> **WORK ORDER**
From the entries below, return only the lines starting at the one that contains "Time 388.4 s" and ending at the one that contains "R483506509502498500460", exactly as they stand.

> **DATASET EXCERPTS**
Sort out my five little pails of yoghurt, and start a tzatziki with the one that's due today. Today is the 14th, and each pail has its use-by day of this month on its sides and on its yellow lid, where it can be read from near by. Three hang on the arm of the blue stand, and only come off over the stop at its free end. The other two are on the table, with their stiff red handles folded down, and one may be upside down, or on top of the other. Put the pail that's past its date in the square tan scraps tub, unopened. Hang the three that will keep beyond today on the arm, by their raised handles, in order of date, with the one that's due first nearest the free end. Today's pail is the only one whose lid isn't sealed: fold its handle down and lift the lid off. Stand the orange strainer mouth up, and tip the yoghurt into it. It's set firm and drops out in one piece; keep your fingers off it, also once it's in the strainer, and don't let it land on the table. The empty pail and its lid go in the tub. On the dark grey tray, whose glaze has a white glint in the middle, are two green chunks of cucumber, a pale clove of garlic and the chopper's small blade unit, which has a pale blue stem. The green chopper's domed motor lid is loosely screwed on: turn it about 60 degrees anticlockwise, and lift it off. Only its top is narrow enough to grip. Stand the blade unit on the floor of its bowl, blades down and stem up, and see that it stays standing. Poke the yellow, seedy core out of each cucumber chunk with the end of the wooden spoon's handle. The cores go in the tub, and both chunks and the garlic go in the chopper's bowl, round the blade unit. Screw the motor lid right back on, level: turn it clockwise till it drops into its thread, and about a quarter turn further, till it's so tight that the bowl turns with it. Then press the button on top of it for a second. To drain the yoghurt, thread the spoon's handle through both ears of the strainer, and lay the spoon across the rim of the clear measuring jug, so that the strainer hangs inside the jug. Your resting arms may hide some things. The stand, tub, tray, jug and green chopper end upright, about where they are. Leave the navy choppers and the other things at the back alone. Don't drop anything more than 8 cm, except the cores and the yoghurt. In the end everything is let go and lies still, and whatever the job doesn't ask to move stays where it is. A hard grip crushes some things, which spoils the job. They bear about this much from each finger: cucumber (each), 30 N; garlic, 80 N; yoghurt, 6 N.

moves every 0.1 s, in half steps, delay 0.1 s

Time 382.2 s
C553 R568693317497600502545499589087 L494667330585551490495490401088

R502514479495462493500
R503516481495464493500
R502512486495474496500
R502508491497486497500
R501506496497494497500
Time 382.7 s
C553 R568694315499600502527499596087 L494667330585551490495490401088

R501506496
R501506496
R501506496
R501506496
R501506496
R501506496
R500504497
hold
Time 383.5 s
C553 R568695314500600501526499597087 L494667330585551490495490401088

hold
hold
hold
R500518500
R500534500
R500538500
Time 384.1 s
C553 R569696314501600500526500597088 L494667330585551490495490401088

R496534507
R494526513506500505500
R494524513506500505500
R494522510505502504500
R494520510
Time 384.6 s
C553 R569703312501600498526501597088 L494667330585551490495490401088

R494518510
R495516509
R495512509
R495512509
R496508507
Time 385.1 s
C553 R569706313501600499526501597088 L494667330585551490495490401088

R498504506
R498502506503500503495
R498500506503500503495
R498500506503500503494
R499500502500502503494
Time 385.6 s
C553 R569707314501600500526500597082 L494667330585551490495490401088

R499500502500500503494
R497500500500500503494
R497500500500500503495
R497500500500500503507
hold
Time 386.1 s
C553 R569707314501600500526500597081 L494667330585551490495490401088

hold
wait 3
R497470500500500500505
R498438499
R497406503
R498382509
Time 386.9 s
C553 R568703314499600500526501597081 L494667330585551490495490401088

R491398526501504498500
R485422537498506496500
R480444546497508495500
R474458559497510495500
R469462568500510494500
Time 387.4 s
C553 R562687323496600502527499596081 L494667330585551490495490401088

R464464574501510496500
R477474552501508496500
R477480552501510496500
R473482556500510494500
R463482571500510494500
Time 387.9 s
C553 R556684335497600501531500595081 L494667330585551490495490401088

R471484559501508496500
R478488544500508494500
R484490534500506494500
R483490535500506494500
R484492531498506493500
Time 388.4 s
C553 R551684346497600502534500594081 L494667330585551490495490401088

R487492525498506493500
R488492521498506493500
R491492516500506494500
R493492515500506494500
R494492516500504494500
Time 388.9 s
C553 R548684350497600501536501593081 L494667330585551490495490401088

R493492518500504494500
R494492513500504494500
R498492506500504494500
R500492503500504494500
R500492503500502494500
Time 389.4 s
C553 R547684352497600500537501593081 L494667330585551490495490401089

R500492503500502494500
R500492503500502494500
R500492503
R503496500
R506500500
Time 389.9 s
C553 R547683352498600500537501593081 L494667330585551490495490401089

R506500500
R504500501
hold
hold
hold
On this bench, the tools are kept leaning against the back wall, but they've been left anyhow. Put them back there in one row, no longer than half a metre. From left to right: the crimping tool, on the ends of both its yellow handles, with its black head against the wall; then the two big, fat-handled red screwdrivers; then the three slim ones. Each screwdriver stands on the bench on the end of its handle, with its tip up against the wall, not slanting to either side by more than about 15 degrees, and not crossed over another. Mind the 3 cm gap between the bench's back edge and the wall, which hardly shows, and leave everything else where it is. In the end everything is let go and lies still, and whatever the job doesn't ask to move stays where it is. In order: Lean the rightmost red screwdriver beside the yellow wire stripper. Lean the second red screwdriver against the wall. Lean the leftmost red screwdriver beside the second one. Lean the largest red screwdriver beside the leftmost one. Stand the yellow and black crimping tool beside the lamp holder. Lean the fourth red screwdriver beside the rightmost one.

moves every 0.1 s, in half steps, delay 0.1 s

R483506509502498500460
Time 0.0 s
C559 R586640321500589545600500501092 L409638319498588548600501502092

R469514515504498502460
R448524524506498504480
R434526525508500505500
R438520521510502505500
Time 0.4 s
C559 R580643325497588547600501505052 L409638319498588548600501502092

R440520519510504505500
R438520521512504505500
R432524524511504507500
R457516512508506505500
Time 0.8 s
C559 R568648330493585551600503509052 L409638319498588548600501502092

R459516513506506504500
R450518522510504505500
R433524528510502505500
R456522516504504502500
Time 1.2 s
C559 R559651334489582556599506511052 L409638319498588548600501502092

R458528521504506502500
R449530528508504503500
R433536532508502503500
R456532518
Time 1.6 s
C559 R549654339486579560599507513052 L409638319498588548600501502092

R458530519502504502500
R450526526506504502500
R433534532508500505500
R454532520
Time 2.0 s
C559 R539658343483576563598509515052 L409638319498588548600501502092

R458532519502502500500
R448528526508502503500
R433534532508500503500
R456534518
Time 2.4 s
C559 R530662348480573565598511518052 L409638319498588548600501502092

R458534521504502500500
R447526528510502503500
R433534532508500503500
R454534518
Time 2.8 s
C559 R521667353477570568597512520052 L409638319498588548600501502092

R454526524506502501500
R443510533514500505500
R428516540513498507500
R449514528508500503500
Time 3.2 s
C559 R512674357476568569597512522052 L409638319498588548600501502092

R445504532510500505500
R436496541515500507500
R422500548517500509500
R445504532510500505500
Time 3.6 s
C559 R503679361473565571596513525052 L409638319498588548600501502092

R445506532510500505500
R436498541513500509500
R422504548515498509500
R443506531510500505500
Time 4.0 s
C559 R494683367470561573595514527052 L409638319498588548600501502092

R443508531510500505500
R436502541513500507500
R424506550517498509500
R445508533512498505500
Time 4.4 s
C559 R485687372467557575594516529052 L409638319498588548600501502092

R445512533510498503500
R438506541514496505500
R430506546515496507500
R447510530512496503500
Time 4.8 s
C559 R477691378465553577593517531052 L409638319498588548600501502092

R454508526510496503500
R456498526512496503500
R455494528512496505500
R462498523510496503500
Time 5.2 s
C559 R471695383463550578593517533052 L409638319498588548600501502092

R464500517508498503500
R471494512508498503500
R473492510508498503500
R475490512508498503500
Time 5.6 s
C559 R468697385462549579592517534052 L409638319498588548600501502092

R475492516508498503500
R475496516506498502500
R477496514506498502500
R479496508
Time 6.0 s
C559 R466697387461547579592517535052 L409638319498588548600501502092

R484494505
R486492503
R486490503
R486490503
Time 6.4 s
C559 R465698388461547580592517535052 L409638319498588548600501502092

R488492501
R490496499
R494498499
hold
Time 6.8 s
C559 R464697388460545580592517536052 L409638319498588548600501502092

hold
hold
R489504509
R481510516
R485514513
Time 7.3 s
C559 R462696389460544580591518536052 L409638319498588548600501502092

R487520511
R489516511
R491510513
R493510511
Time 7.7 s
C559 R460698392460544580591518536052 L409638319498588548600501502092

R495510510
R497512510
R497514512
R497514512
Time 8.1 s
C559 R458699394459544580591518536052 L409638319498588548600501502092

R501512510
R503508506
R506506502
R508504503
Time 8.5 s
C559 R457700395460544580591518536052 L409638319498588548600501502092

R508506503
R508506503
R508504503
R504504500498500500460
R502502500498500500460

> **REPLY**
Time 388.4 s
C553 R551684346497600502534500594081 L494667330585551490495490401088

R487492525498506493500
R488492521498506493500
R491492516500506494500
R493492515500506494500
R494492516500504494500
Time 388.9 s
C553 R548684350497600501536501593081 L494667330585551490495490401088

R493492518500504494500
R494492513500504494500
R498492506500504494500
R500492503500504494500
R500492503500502494500
Time 389.4 s
C553 R547684352497600500537501593081 L494667330585551490495490401089

R500492503500502494500
R500492503500502494500
R500492503
R503496500
R506500500
Time 389.9 s
C553 R547683352498600500537501593081 L494667330585551490495490401089

R506500500
R504500501
hold
hold
hold
On this bench, the tools are kept leaning against the back wall, but they've been left anyhow. Put them back there in one row, no longer than half a metre. From left to right: the crimping tool, on the ends of both its yellow handles, with its black head against the wall; then the two big, fat-handled red screwdrivers; then the three slim ones. Each screwdriver stands on the bench on the end of its handle, with its tip up against the wall, not slanting to either side by more than about 15 degrees, and not crossed over another. Mind the 3 cm gap between the bench's back edge and the wall, which hardly shows, and leave everything else where it is. In the end everything is let go and lies still, and whatever the job doesn't ask to move stays where it is. In order: Lean the rightmost red screwdriver beside the yellow wire stripper. Lean the second red screwdriver against the wall. Lean the leftmost red screwdriver beside the second one. Lean the largest red screwdriver beside the leftmost one. Stand the yellow and black crimping tool beside the lamp holder. Lean the fourth red screwdriver beside the rightmost one.

moves every 0.1 s, in half steps, delay 0.1 s

R483506509502498500460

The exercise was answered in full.